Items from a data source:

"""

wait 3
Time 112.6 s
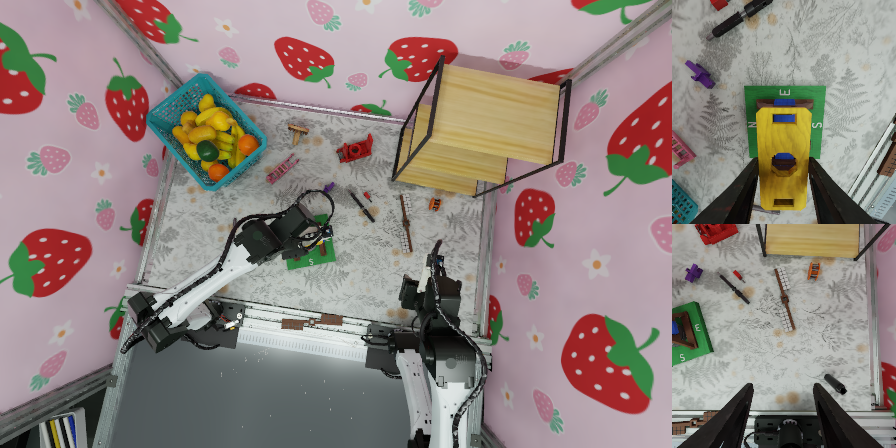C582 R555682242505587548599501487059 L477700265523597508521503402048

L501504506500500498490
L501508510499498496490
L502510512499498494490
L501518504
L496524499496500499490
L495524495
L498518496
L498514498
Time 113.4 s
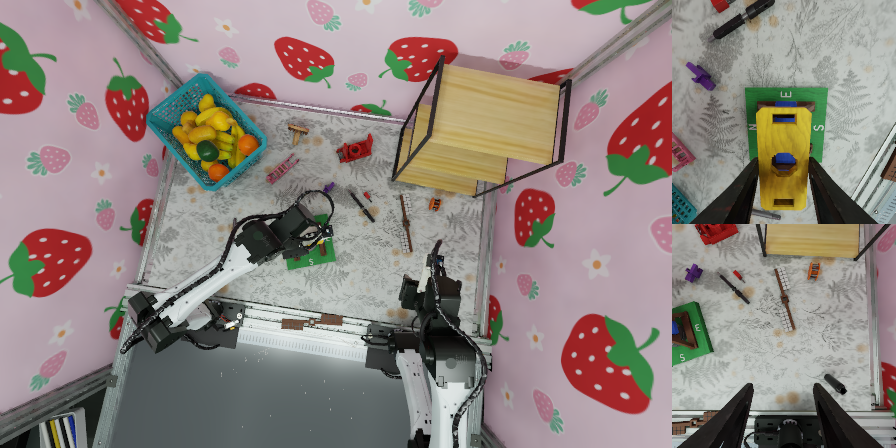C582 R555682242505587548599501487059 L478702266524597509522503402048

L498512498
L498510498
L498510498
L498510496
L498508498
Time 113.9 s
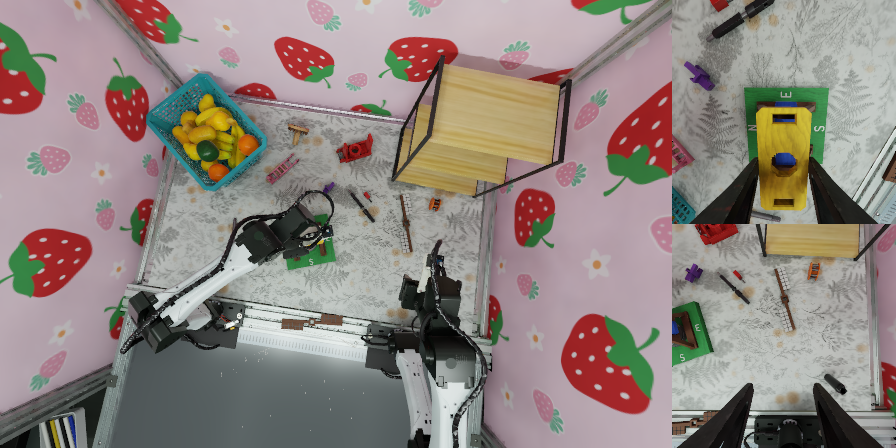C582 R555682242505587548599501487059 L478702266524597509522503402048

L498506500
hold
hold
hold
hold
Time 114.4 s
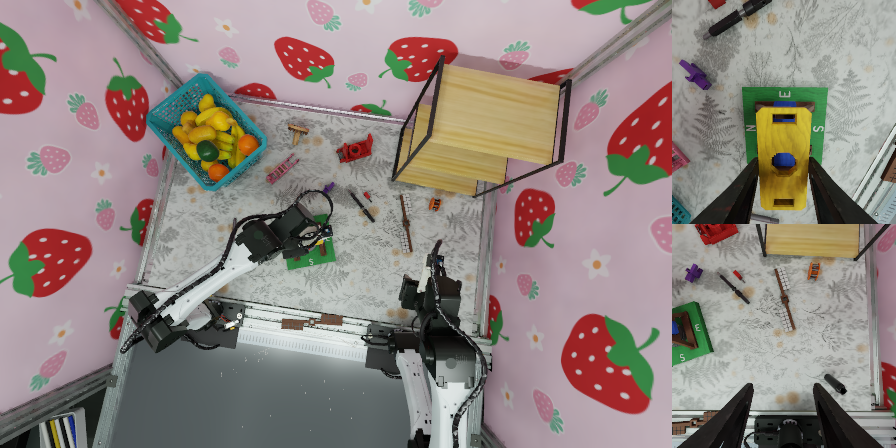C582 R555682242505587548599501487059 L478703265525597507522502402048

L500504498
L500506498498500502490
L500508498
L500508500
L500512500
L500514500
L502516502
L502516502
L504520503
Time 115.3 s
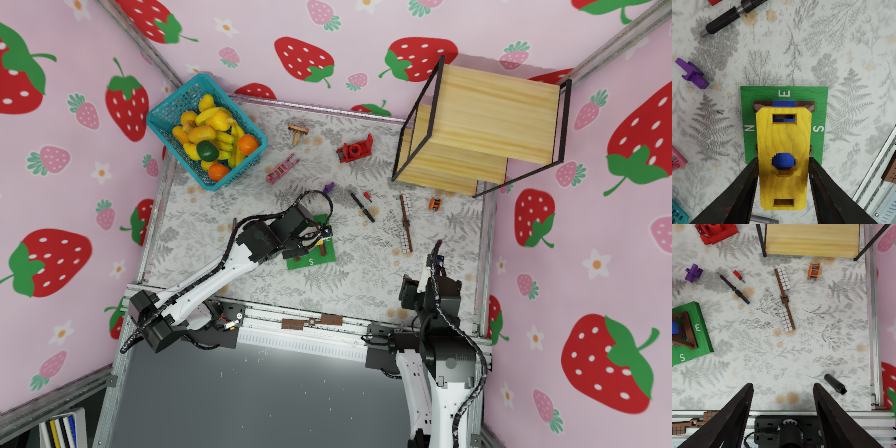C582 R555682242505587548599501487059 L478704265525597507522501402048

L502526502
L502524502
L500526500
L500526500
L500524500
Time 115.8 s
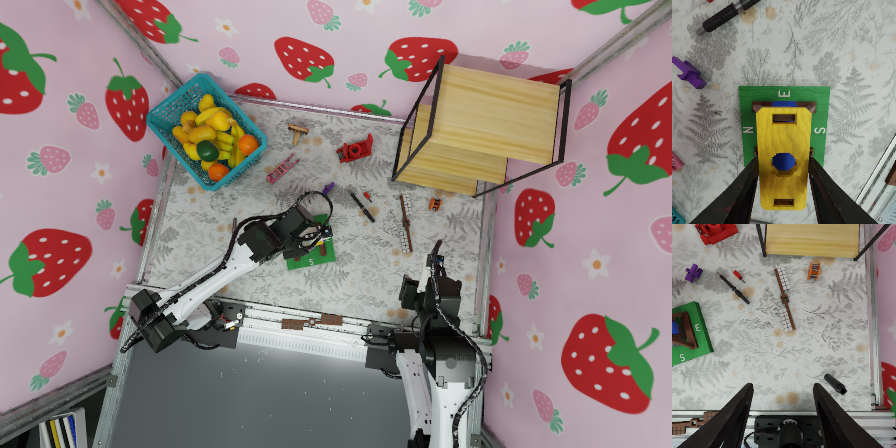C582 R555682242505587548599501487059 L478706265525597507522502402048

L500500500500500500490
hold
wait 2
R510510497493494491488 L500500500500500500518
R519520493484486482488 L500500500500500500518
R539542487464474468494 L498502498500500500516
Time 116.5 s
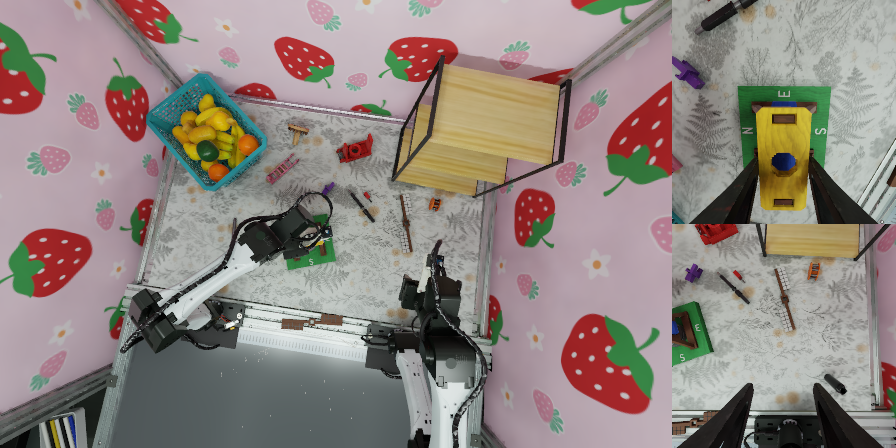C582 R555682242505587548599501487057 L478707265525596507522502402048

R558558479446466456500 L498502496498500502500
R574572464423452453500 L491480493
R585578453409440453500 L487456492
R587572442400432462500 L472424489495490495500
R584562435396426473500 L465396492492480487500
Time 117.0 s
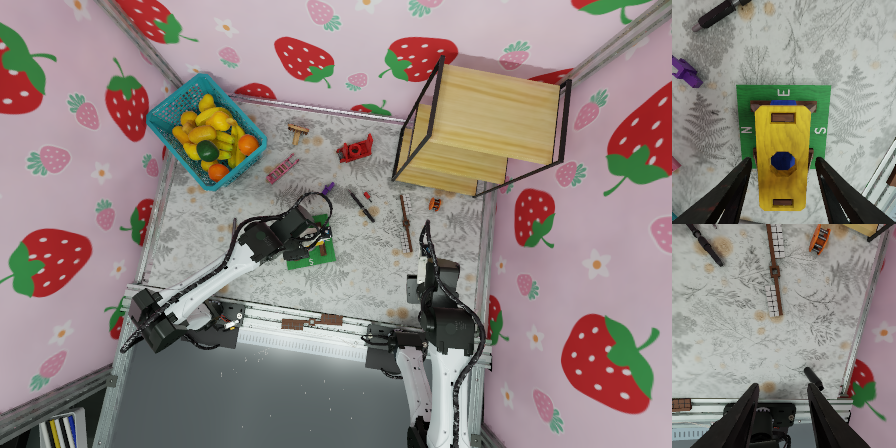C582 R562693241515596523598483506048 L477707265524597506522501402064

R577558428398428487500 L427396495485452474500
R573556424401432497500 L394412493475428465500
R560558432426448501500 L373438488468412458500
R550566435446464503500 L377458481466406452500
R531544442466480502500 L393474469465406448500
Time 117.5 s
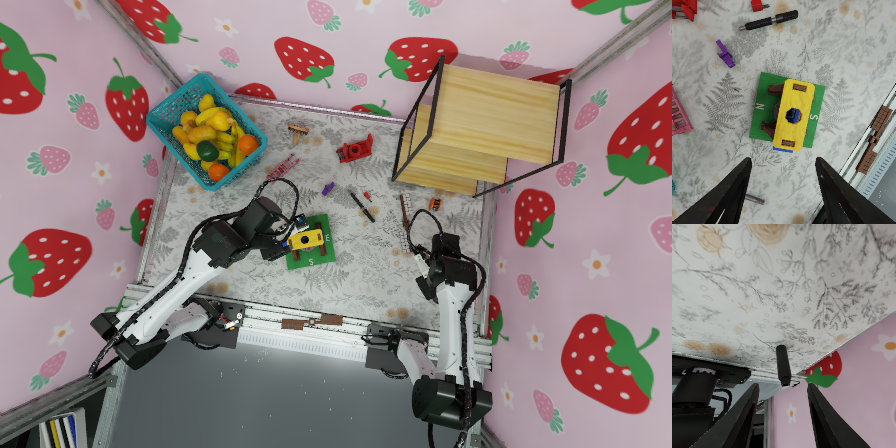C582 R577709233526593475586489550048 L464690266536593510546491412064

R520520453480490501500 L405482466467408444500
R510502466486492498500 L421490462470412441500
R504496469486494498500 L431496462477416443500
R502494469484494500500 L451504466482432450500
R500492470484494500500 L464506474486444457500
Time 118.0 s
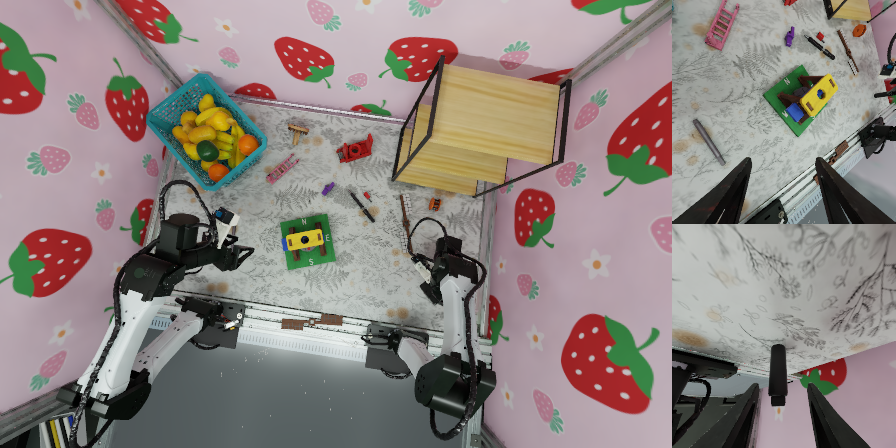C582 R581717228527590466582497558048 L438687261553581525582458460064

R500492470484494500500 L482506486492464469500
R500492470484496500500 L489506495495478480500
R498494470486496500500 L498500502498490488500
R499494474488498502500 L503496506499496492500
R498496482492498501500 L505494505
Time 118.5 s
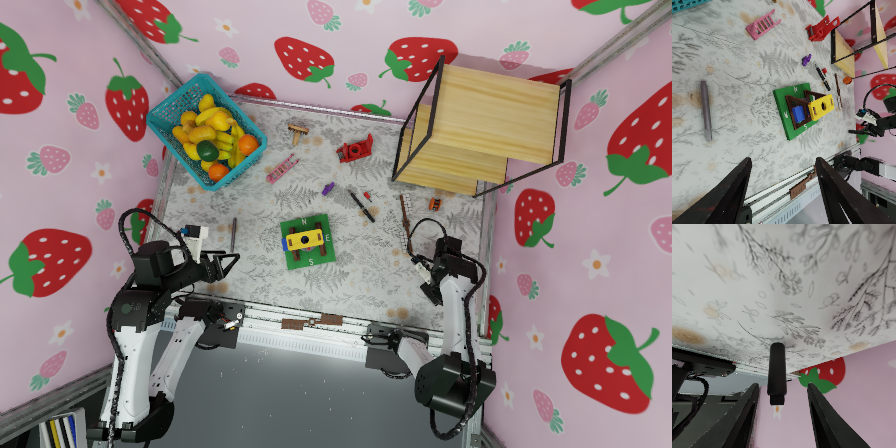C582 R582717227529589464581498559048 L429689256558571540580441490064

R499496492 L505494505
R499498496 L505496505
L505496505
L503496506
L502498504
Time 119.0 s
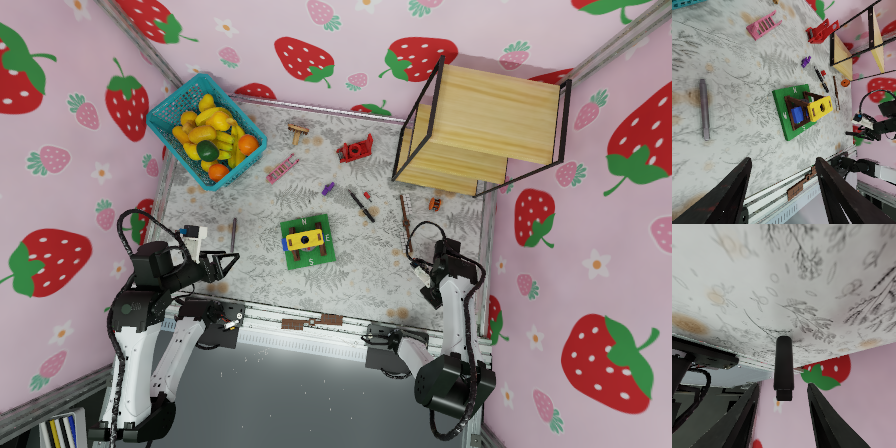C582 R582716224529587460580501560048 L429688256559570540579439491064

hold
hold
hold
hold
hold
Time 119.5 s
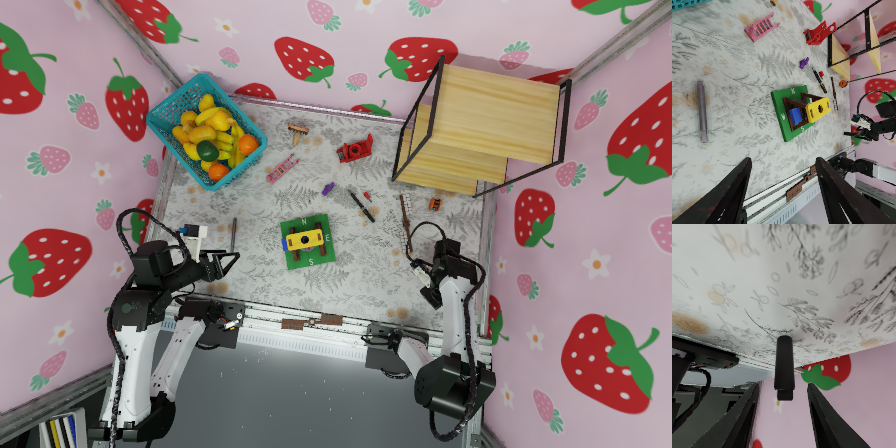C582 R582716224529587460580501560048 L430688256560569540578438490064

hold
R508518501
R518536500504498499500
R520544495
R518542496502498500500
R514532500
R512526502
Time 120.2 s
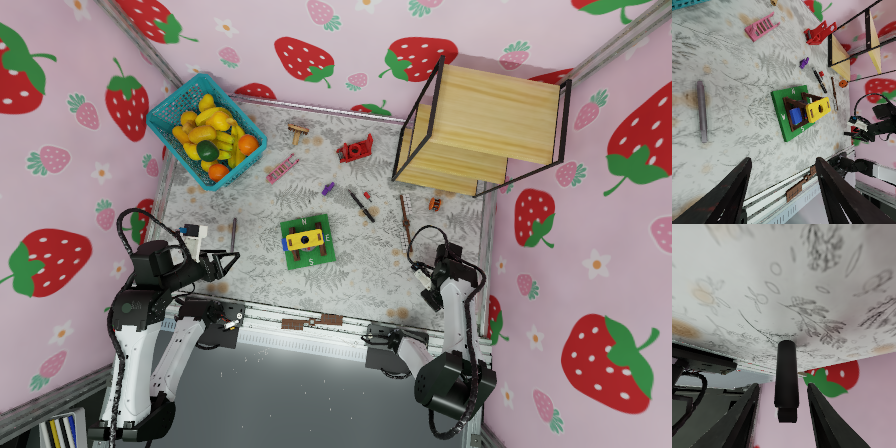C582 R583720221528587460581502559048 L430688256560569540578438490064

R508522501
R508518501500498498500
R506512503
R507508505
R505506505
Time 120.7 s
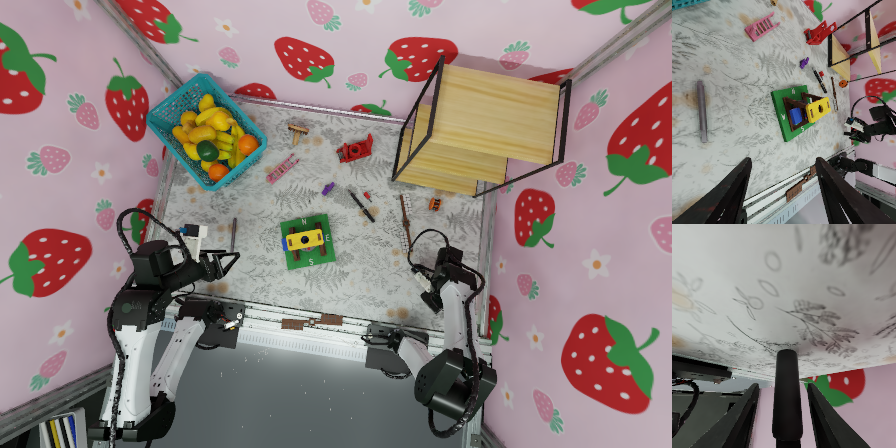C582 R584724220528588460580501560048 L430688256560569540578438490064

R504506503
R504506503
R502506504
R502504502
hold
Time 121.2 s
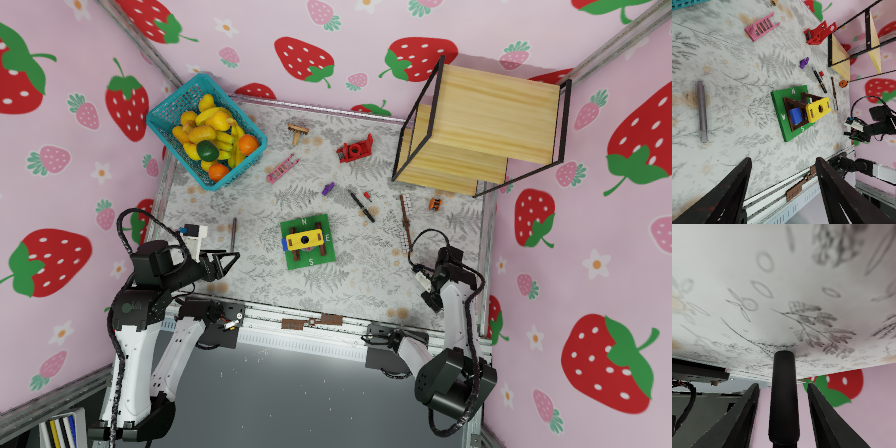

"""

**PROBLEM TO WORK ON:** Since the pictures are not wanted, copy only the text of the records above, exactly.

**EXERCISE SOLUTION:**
wait 3
Time 112.6 s
C582 R555682242505587548599501487059 L477700265523597508521503402048

L501504506500500498490
L501508510499498496490
L502510512499498494490
L501518504
L496524499496500499490
L495524495
L498518496
L498514498
Time 113.4 s
C582 R555682242505587548599501487059 L478702266524597509522503402048

L498512498
L498510498
L498510498
L498510496
L498508498
Time 113.9 s
C582 R555682242505587548599501487059 L478702266524597509522503402048

L498506500
hold
hold
hold
hold
Time 114.4 s
C582 R555682242505587548599501487059 L478703265525597507522502402048

L500504498
L500506498498500502490
L500508498
L500508500
L500512500
L500514500
L502516502
L502516502
L504520503
Time 115.3 s
C582 R555682242505587548599501487059 L478704265525597507522501402048

L502526502
L502524502
L500526500
L500526500
L500524500
Time 115.8 s
C582 R555682242505587548599501487059 L478706265525597507522502402048

L500500500500500500490
hold
wait 2
R510510497493494491488 L500500500500500500518
R519520493484486482488 L500500500500500500518
R539542487464474468494 L498502498500500500516
Time 116.5 s
C582 R555682242505587548599501487057 L478707265525596507522502402048

R558558479446466456500 L498502496498500502500
R574572464423452453500 L491480493
R585578453409440453500 L487456492
R587572442400432462500 L472424489495490495500
R584562435396426473500 L465396492492480487500
Time 117.0 s
C582 R562693241515596523598483506048 L477707265524597506522501402064

R577558428398428487500 L427396495485452474500
R573556424401432497500 L394412493475428465500
R560558432426448501500 L373438488468412458500
R550566435446464503500 L377458481466406452500
R531544442466480502500 L393474469465406448500
Time 117.5 s
C582 R577709233526593475586489550048 L464690266536593510546491412064

R520520453480490501500 L405482466467408444500
R510502466486492498500 L421490462470412441500
R504496469486494498500 L431496462477416443500
R502494469484494500500 L451504466482432450500
R500492470484494500500 L464506474486444457500
Time 118.0 s
C582 R581717228527590466582497558048 L438687261553581525582458460064

R500492470484494500500 L482506486492464469500
R500492470484496500500 L489506495495478480500
R498494470486496500500 L498500502498490488500
R499494474488498502500 L503496506499496492500
R498496482492498501500 L505494505
Time 118.5 s
C582 R582717227529589464581498559048 L429689256558571540580441490064

R499496492 L505494505
R499498496 L505496505
L505496505
L503496506
L502498504
Time 119.0 s
C582 R582716224529587460580501560048 L429688256559570540579439491064

hold
hold
hold
hold
hold
Time 119.5 s
C582 R582716224529587460580501560048 L430688256560569540578438490064

hold
R508518501
R518536500504498499500
R520544495
R518542496502498500500
R514532500
R512526502
Time 120.2 s
C582 R583720221528587460581502559048 L430688256560569540578438490064

R508522501
R508518501500498498500
R506512503
R507508505
R505506505
Time 120.7 s
C582 R584724220528588460580501560048 L430688256560569540578438490064

R504506503
R504506503
R502506504
R502504502
hold
Time 121.2 s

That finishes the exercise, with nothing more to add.